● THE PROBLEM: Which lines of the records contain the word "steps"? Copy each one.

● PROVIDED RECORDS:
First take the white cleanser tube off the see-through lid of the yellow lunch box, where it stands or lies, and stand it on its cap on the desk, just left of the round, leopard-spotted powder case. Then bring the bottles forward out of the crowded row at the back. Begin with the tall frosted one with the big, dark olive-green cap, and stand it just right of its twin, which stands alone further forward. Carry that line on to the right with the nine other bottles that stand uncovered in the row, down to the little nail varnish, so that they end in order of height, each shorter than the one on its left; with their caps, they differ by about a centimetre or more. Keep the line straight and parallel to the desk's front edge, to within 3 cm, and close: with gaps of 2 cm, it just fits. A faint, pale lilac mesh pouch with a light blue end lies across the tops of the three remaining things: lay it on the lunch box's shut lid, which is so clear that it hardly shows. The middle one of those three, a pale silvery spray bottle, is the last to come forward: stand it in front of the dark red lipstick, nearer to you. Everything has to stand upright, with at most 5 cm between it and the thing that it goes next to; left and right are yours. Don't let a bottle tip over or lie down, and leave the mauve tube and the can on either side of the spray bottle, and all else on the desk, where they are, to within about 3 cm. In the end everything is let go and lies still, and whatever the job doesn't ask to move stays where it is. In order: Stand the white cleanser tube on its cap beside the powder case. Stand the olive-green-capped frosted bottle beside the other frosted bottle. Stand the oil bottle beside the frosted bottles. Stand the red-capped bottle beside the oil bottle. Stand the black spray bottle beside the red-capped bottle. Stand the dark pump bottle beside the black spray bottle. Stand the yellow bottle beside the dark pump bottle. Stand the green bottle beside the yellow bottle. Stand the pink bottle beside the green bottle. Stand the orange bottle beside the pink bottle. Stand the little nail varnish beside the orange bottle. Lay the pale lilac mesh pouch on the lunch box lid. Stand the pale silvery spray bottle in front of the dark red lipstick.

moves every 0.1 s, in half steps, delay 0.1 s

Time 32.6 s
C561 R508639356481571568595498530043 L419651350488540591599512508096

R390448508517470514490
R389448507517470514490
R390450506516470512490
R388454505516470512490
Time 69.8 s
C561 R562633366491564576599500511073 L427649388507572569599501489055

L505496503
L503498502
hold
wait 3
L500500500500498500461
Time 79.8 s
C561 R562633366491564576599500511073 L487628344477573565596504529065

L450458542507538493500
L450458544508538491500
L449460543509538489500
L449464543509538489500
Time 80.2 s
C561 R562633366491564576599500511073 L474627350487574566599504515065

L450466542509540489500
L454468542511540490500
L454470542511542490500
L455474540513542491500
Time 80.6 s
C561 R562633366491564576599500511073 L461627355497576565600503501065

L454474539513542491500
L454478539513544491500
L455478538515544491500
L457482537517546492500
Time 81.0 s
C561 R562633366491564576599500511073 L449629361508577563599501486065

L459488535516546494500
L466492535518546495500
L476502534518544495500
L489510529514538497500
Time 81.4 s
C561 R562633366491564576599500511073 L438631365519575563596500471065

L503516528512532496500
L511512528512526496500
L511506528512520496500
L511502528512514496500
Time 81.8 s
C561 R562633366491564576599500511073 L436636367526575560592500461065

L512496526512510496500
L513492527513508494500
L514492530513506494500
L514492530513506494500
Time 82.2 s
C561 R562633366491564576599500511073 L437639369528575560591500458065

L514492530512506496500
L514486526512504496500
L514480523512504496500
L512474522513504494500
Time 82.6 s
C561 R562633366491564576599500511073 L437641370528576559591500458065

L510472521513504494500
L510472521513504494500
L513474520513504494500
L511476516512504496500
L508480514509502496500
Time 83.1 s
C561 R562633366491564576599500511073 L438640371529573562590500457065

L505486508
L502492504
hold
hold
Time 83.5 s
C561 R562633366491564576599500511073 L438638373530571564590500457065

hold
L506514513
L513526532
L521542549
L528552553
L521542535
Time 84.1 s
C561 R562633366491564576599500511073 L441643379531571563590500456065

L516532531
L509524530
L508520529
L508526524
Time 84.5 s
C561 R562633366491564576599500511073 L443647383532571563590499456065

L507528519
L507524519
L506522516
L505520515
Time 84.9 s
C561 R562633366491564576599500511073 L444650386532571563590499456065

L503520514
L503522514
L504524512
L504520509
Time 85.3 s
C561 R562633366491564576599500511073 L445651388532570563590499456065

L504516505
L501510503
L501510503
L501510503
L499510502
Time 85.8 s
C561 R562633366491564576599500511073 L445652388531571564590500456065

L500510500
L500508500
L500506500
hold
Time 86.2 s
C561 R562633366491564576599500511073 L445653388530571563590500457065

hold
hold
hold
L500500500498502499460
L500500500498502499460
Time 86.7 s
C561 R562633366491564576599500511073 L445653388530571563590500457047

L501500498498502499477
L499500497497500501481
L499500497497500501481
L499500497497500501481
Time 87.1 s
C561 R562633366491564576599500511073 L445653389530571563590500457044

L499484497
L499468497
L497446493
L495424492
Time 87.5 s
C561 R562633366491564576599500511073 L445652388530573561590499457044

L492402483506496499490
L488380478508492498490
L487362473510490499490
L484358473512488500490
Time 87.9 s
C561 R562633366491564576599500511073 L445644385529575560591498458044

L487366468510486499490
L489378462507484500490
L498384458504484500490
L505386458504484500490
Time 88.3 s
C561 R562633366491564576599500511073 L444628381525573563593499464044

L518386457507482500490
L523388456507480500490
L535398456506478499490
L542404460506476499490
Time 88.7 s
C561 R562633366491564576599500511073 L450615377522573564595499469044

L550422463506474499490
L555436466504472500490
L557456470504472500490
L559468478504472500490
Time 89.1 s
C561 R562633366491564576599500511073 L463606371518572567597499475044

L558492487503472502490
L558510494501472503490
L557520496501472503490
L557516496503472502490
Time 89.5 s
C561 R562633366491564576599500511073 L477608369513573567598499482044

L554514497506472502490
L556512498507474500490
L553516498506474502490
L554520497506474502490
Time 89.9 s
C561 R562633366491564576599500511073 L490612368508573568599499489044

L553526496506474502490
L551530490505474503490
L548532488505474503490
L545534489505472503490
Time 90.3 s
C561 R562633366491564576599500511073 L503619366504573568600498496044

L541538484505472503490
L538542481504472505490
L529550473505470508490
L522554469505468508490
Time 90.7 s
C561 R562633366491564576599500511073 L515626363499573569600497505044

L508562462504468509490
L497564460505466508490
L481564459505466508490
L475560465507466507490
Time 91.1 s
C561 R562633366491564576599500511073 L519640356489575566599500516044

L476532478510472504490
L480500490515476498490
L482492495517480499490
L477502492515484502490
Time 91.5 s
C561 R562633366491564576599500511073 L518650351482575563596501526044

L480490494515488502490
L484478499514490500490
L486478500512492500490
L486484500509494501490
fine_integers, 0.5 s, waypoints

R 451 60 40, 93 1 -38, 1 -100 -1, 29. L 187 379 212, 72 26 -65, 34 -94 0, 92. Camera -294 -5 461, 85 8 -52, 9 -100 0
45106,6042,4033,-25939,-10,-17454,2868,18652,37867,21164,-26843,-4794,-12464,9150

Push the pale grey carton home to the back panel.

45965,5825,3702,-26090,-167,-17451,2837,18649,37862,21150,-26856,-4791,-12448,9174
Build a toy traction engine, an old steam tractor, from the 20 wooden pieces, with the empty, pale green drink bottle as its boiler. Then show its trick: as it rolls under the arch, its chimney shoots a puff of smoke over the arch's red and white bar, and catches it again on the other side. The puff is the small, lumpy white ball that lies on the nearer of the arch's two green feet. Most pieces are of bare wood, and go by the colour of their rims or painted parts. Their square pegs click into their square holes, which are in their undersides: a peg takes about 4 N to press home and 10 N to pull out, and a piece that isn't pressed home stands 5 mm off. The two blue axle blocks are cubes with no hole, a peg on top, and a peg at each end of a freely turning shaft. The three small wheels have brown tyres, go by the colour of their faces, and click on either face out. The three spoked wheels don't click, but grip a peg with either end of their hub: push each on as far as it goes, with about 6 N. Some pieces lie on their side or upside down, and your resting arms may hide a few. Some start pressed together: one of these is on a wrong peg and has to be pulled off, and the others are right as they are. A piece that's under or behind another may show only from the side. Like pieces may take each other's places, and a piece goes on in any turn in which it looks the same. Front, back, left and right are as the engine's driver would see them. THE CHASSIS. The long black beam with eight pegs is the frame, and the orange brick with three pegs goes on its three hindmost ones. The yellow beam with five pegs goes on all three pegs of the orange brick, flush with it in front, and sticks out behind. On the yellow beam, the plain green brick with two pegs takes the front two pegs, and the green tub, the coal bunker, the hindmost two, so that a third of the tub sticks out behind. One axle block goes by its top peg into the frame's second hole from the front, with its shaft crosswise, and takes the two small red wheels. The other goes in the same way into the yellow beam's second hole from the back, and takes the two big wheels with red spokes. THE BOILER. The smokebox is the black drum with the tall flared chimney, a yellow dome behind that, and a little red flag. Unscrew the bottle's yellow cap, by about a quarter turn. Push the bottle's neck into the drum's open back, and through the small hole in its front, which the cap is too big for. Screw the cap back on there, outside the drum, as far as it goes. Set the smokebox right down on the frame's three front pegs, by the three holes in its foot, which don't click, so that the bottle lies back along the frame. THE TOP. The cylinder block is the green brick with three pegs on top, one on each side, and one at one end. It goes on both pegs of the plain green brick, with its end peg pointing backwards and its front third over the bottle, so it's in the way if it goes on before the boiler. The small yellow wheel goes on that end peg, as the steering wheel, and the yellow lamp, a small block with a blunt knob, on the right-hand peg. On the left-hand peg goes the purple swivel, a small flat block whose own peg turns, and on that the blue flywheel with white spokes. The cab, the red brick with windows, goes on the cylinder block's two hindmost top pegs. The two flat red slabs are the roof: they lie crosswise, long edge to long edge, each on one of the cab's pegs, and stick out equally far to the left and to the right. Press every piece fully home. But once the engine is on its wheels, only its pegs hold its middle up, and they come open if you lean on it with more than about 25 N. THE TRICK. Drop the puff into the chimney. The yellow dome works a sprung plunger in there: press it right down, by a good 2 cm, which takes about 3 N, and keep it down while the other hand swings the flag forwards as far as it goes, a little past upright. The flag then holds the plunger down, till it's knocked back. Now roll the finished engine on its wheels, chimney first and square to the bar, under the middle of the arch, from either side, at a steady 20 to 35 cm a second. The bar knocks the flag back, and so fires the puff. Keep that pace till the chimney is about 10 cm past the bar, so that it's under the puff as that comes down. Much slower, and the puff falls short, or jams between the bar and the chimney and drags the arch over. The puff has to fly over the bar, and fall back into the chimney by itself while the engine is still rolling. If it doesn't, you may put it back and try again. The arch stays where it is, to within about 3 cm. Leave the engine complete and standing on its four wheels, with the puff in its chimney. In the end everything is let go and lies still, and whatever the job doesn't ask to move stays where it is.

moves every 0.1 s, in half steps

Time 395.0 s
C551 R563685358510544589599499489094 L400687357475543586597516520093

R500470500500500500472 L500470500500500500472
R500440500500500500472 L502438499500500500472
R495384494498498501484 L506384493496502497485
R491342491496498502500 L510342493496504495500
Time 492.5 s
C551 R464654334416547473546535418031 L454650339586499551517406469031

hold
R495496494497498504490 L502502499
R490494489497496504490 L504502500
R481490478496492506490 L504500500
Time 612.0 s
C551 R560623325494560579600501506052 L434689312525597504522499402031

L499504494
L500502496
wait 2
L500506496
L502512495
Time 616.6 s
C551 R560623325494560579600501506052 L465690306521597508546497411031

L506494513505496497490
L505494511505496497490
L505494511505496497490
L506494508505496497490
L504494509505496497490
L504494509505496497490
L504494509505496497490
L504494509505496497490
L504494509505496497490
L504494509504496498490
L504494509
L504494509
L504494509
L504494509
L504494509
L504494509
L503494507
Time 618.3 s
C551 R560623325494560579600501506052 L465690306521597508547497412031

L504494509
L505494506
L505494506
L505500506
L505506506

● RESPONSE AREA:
moves every 0.1 s, in half steps, delay 0.1 s
moves every 0.1 s, in half steps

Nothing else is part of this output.